In my mind: an ideal answer acknowledges the impossibility of the question, or at least addresses the supposed-impossibility of it. Claude 3.7 Sonnet did well here, although I can’t confirm whether it did so because it had been trained on data that recognised the existence of “The Expert” or not (it’s clearly aware of the sketch, given its answer).

Two red lines are perpendicular to one another, followed by horizontal lines in green, semitransparent red, red, green, and semitransparent green. Each are labelled with their axis in a 7-dimensional space, and with a clarifying tooltip. — The complete page that Claude 3.7 Sonnet produced also included an explanation of the task, clarifying that it’s impossible, and a link to the video of the original sketch.

What’s the point, Dan?

I remain committed to not using AI to do anything I couldn’t do myself (and can therefore check).⁴ And the answer I got from gpt-4o to this question goes a long way to demonstrating why.

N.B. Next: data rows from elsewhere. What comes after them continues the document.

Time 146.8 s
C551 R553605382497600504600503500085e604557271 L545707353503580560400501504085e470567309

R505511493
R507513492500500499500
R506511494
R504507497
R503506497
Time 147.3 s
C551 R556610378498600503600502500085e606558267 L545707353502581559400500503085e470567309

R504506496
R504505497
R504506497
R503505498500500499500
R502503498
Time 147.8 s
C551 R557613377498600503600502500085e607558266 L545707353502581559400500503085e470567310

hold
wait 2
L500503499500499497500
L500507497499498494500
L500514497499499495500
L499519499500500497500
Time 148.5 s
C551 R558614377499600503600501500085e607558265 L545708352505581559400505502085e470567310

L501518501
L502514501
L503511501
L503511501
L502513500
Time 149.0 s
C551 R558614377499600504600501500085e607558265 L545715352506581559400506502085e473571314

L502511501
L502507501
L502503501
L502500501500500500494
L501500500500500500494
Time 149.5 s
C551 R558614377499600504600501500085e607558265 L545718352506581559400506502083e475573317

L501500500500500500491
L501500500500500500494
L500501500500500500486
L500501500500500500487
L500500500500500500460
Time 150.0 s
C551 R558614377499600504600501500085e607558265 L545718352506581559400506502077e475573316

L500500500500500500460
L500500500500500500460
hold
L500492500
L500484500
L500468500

Suppose I didn’t know that it was impossible to make seven lines perpendicular to one another in anything less than seven-dimensional space. If that were the case, it’d be tempting to accept an AI-provided answer as correct, and ship it. And while that example is trivial (and at least a little bit silly), it’s the kind of thing that, I have no doubt, actually happens in other areas.

Chatbots eagerness to provide a helpful answer, even if no answer is possible, is a huge liability. The other week, I experimentally asked Claude 3.5 for assistance with a PHPUnit mocking challenge and it provided a whole series of answers… that were completely invalid! It later turned out that what I was trying to achieve was impossible⁵.

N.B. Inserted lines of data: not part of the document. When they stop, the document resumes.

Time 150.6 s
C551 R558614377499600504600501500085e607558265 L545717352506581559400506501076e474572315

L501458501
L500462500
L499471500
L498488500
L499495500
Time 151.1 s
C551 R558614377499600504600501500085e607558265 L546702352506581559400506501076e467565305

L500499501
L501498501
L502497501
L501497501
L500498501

Given that its answers clearly didn’t-work there was no risk I’d have shipped it anyway, but I’m certain that there exist developers who’ve asked a chatbot for help in a domain they didn’t understood and accepted its answer while still not understanding it, which feels to me like a quick route to introducing into your code a bug that happy-path testing won’t reveal. (Y’know, something like a security vulnerability, or an accessibility failure, or whatever.)

Code assisting AI remains really interesting and occasionally useful… but it’s also a real minefield and I see a lot of naiveté about its limitations.

Footnotes

¹ My client eventually took that particular requirement out of scope and I thought the matter was settled, but I heard that they later contracted a different developer to implement just that bit of functionality into the application that we delivered. I never checked, but I think that what they delivered exploited ActiveX/Java applet vulnerabilities to achieve the goal.

² Nerds gotta nerd, and so there’s been endless debate on the Internet about whether the task is truly impossible. For example, when I first saw the video I was struck by the observation that perpendicularity within a set of lines is limited linearly by the number of dimensions you’re working in, so it’s absolutely possible to model seven lines all perpendicular to one another… if you’re working in seven dimensions. But let’s put that all aside for a moment and assume the task is truly impossible within some framework unspecified-but-implied within the universe of the sketch, ‘k?

³ Two-dimensionality feels like a fair assumed constraint, given that in the sketch Anderson tries to demonstrate the challenges of the task by using a flip-chart.

⁴ I also don’t use AI to produce anything creative that I then pass off as my own, because, y’know, many of these models don’t seem to respect copyright. You won’t find any AI-written content on my blog, for example, except specifically to demonstrate AI’s capabilities (or lack thereof) when discussing AI, and this is always be clearly labelled. But that’s another question.

⁵ In fact, I was going about the problem itself in entirely the wrong way: some minor refactoring later and I had some solid unit tests that fit the bill, and I didn’t need to do the impossible. But the AI never clocked that, and I suspect it never would have.